八左ヱ門に動物の扱いを熱心に教えてきただけに、残念で仕方ない。
少しは冷静になれ。と言うように説教をすると、八左ヱ門は地面に座り、「負けました」と頭を下げた。


「ったく…。ほら、お前らおいで」


殺気をおさめ、鷹と狼に手を伸ばすと虎徹に擦り寄ってくる。


「あー、ちょっと羽に傷ついちゃったな。ハナコも若干血ぃ出てんな。おい、竹谷。座ってねぇで手当てするぞ」
「……」
「竹谷、お前の説教はあとからだ。先に動物だろ」
「はい…」


伊作から治療道具を貸してもらい、近くの廊下でそれぞれ丁寧に治療をしてあげる。
八左ヱ門の鷹も狼も、大した傷ではなく、これからも十分道具として使える。
狼は虎徹の足元で寝息をたて、鷹は虎徹の横でジッとしている。


「すみません、虎徹先輩…」
「なんだ、反省してんのか。じゃあもう言うことねぇよ」
「え?」
「解ってることを何度も言ったって意味ねぇじゃん。俺、説教とか苦手だしよかった」
「…すみません」


隣でしょんぼりする八左ヱ門の頭をグシャグシャと乱暴に撫で、「今度は気をつけろよな」と笑うと、「はい!」と元気な返事が返ってきた。


「俺、もっと虎徹先輩みたいになりたいっす」
「俺みたいって…。
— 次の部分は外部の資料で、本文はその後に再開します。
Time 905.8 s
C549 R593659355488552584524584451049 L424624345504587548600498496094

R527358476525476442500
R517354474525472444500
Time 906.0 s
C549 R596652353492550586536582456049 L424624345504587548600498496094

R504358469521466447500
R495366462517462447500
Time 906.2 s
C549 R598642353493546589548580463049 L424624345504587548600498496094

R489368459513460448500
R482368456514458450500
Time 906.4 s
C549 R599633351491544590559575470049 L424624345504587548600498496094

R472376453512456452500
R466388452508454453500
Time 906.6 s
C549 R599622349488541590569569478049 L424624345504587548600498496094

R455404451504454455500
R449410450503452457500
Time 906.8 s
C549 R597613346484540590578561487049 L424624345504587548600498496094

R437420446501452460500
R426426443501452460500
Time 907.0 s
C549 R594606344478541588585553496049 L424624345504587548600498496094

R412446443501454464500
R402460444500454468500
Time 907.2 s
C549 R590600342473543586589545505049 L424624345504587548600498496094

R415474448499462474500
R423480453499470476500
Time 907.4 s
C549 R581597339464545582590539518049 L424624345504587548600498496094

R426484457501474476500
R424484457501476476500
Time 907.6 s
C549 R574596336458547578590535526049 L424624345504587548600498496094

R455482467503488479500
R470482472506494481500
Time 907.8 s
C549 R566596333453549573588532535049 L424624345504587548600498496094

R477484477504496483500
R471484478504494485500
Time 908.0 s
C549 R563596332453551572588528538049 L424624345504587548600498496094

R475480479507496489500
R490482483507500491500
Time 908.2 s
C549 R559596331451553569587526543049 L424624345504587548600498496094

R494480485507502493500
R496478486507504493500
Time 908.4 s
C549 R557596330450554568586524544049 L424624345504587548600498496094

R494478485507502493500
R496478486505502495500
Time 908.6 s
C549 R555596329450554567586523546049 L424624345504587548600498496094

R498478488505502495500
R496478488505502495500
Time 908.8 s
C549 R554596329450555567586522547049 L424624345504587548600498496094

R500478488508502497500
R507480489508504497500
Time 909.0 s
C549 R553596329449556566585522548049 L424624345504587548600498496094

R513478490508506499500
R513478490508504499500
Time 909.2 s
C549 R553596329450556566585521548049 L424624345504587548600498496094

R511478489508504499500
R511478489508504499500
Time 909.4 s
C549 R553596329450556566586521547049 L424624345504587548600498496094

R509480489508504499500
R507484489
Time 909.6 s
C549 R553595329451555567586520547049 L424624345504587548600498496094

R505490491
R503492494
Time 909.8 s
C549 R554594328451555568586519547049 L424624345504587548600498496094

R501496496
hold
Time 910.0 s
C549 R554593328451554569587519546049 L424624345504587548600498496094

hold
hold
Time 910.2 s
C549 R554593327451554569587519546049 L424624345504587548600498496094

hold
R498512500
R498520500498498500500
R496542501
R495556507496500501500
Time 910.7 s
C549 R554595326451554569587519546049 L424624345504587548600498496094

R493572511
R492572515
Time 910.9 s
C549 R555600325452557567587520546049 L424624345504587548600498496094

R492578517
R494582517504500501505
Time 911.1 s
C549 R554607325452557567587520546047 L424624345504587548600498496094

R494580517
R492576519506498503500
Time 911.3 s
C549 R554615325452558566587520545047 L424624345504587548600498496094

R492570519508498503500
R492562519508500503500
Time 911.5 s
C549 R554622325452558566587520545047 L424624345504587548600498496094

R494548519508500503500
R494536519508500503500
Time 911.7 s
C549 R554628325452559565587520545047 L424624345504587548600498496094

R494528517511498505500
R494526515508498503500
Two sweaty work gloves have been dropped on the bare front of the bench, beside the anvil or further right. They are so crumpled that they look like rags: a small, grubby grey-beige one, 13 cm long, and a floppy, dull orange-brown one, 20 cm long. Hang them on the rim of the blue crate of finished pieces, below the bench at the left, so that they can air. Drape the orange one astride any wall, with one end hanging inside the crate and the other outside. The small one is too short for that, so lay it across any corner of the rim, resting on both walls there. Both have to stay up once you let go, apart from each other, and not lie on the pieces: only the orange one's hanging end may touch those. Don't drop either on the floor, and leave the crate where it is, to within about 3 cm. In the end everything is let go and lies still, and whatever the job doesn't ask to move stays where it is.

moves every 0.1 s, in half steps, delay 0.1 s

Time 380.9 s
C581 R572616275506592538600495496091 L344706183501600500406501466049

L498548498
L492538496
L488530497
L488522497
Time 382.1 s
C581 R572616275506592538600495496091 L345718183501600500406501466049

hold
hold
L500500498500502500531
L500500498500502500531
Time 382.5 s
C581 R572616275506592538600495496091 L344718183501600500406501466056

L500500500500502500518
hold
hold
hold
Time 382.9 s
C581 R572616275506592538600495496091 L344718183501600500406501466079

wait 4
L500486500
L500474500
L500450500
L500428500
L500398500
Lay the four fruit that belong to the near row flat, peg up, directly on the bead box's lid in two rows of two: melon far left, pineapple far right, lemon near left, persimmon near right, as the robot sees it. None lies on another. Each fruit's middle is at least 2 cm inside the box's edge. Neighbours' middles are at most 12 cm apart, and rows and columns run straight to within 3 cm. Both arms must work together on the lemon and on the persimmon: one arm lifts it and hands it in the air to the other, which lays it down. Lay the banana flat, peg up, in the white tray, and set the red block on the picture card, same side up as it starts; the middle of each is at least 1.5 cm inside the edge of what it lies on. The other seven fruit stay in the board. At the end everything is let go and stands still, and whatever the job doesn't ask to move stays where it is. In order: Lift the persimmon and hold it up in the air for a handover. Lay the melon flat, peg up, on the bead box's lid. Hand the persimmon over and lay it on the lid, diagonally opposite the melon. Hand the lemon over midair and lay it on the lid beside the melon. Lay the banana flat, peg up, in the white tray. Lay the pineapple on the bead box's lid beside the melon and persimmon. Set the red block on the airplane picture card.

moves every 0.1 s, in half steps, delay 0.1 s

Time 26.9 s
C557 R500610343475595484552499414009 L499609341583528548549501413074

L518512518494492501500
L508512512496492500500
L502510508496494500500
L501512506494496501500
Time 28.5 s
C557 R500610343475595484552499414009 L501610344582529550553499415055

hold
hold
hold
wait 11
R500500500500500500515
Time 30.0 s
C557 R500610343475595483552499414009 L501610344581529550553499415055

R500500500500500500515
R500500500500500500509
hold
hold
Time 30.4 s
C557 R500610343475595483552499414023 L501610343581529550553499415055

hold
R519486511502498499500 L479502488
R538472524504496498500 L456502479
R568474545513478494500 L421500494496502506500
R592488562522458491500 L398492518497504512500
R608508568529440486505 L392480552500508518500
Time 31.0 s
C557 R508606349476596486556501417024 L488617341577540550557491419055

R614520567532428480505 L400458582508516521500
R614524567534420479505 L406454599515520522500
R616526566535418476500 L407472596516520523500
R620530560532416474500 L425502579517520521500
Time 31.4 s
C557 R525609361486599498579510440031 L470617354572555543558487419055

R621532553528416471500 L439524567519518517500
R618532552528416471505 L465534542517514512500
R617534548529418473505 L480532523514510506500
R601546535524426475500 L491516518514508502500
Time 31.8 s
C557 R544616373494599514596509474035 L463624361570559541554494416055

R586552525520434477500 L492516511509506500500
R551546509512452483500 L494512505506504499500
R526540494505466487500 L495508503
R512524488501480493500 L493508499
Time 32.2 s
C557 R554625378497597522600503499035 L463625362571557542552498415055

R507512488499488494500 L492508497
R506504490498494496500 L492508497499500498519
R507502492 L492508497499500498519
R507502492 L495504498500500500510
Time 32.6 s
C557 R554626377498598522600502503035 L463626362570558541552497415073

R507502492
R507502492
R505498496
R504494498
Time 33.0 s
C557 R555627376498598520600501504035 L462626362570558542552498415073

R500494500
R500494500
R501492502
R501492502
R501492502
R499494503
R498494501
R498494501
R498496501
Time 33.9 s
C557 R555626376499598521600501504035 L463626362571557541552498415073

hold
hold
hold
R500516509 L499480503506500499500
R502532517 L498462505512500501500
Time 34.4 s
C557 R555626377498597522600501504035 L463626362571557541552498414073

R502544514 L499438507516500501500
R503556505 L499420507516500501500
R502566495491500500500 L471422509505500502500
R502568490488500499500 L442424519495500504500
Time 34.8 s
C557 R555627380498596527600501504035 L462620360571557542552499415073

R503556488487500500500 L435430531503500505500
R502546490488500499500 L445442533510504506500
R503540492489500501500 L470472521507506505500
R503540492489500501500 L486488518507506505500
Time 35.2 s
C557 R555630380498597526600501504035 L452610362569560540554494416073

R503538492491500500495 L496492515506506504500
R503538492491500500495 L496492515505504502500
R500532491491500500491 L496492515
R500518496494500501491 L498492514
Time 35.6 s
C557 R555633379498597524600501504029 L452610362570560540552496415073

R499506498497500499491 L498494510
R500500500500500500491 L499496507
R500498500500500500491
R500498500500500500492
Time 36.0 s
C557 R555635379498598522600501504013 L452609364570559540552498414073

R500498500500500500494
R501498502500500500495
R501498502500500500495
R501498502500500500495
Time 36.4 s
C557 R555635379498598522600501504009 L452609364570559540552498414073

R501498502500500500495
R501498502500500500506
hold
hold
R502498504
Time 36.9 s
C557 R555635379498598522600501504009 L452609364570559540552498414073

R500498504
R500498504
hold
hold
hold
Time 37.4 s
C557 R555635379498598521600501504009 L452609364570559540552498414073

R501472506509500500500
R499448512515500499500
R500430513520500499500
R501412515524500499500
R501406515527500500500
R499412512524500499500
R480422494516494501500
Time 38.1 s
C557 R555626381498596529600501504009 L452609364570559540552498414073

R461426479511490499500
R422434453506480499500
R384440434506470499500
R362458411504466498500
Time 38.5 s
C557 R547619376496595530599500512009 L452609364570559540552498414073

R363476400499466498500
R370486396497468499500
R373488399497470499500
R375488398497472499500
どうせなら小平太とかを目標にしろよ」
「確かに七松先輩も目標にしてますけど、動物の扱いに関しては虎徹先輩がこの学園で一番だから…」
「世の中にはまだまだすげぇ人がいるって。お前もいつか俺を抜かすんじゃね?」
「今はまだ想像できませんが、いつかはなりたいと思ってます」
「お、言うねぇ。じゃあとりあえずは明日の戦場実習、死なないように頑張れよ」
「頑張ります!」


そして翌日。事件が起きた。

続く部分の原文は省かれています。